He lowered the letter to the table with an unsteady hand.

He’d caught a fish. It was in Idaho. A silver flash of scale and sunlight breaking through a cold stream. But it wasn’t the fish. It was air becoming water then movement then scales then light. Alchemy, he had thought. And now he knew there was not some sort of separation, that estrangement was not essential. He could nearly touch this thought, so palpable and plain. He would never be able to explain it to anyone else.

He wondered if he was too drunk. He decided that he simply couldn’t be. Everything was at it was, as it should be. And the blonde. He was certain she wanted to fuck him.

She watched him from behind the bar, drying pint glasses with a dirty towel.

“All good?” she asked, approaching the table to take his plate. “Another drink?”

“What are you doing tonight?” he said.

“Oh, you know.” She glanced at the front door.

“I’m on a bike trip,” he said. “A long one.”

“Sounds fun,” she said.

“My body is eating itself,” Eliot said, clutching his hands to his chest. He meant this as a joke or banter, as lightness. “I can feel it eating everything away.”

She shifted her weight to one hip and pointed again to his empty glass.

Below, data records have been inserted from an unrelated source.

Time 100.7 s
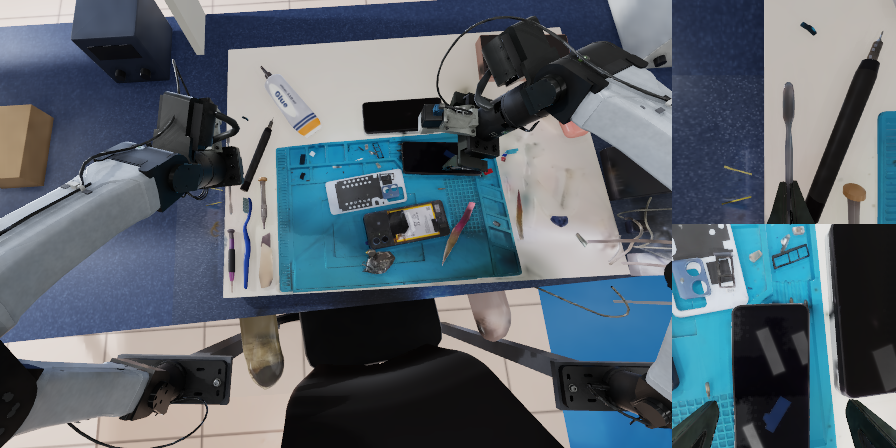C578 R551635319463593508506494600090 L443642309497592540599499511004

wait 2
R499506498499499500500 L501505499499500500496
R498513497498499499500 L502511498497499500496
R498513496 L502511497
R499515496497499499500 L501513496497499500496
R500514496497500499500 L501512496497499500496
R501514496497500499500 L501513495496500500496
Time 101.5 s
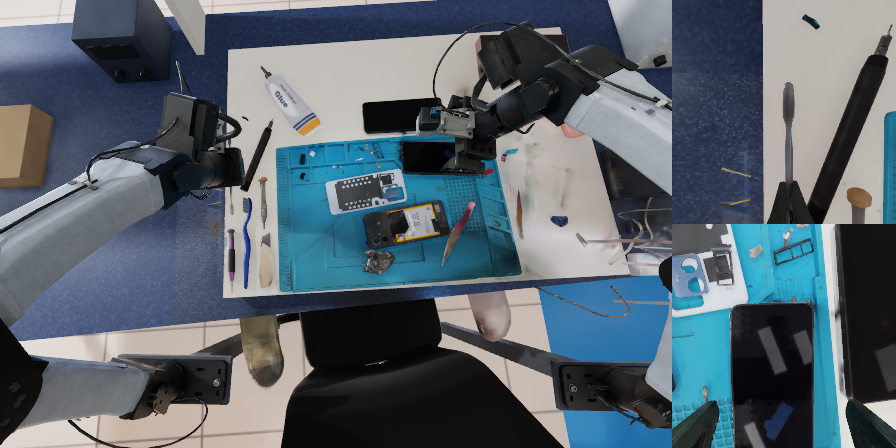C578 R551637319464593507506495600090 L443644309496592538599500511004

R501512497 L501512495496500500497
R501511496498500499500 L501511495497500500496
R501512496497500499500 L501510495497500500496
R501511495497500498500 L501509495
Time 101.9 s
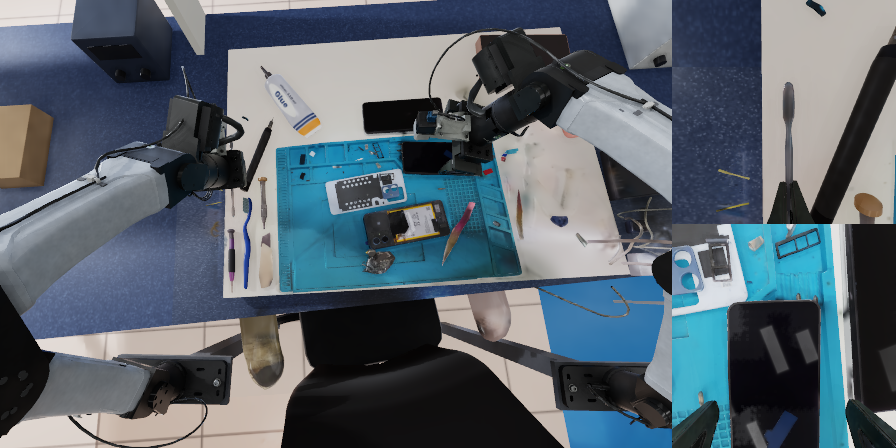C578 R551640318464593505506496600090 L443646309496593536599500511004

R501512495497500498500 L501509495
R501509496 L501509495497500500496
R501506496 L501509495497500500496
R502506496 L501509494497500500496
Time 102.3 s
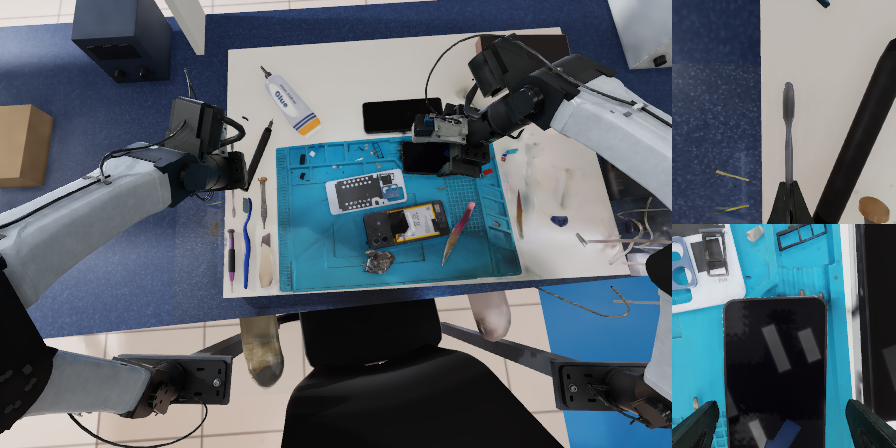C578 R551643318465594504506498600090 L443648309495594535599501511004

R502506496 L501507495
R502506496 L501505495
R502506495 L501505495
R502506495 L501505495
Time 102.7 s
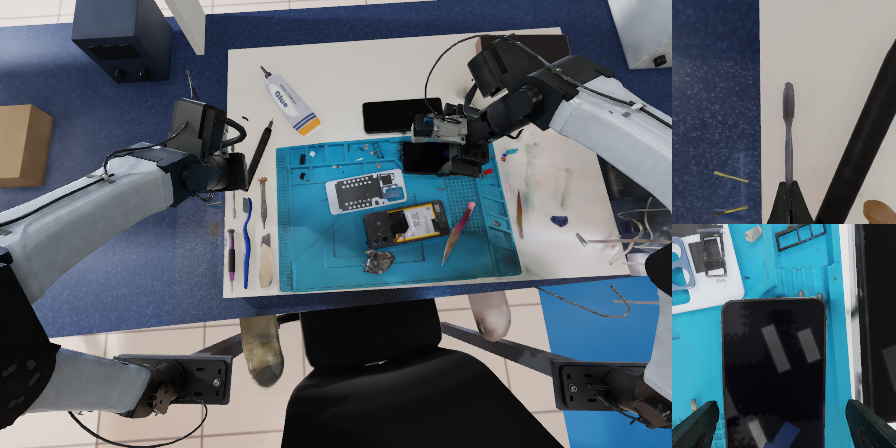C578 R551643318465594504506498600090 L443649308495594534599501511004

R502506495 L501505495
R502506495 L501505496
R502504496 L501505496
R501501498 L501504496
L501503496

“You know, my friend, he used to live in India, and one night he saw this beautiful naked woman through a window, and it restored him. I mean it was this miraculous experience. She was so beautiful.” He held the letter out to her.

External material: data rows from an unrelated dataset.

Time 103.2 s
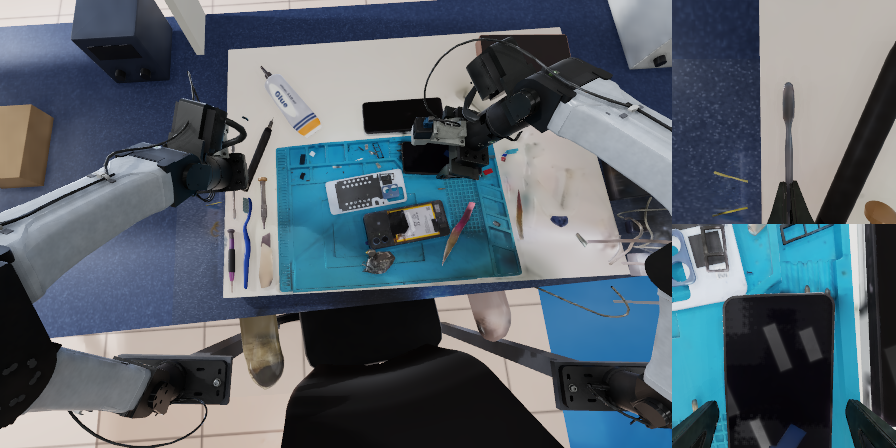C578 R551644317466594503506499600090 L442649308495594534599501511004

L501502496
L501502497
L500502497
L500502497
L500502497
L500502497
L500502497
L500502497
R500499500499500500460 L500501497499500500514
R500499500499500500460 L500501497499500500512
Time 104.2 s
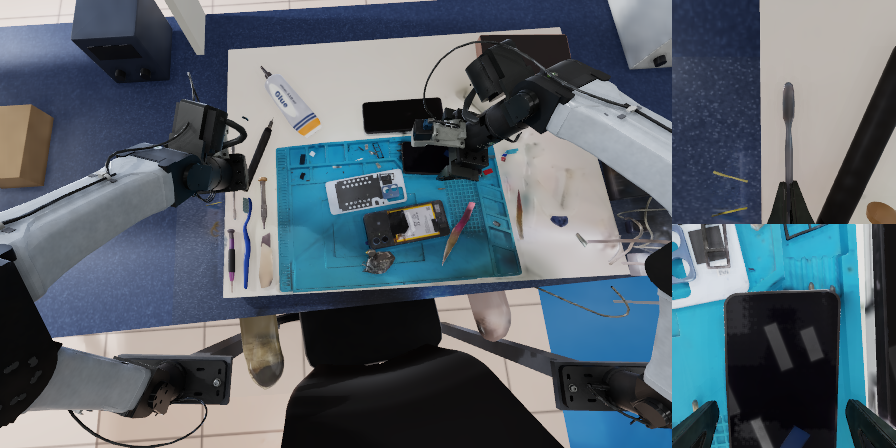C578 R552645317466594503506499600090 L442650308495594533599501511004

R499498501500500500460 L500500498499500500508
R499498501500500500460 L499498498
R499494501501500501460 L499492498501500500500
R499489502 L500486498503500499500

She tipped her head to one side. “You’re saying your friend was leering at some naked chick through a window?”

“Well, yeah,” he said, drawing the paper back to himself. “I mean, no.”

She tilted her head back. She laughed.

“You don’t get it,” he said.

“Dave,” she said, turning to the bartender, and it was over then.

Outside, he stared at the pay phone across the street with the wavering concentration of profound drunkenness. Chin tucked, breathing through his mouth, he swayed like a white aspen in a high wind. He could hear his mother. Not his fault—no one’s fault really—but definitely his responsibility. She had always been his responsibility.

And then he was on his bike. The air was cold and awoke in him another person. He tried to think but soon forgot the question. Soon, all that mattered was speed and darkness. He pedaled blankly. At some point he became chilled and began shivering. He had to piss, so he did. It coursed hotly down his white legs.

 

 

It was late and the moon was nearly full when he stopped by a sloping tallgrass meadow. He bent in the ditch and vomited.

“Fuck,” he said, running a hand through his oily hair.

The ride had not done him well, especially the last sobering leg of it, as Becca edged her way back into his mind, their final year together living in an Arizona hotel her father owned, an Old West place that perched on the very top of a mountain in a tiny, defunct mining town-turned-tourist trap. One narrow road wound through the galleries and knickknack shops and biker bars crowded on the narrow, tilted skid of rock. Eliot had thought this would work. Becca could make her jewelry to sell to tourists and work part-time at the one diner in town, a precarious place built on a wedge of land.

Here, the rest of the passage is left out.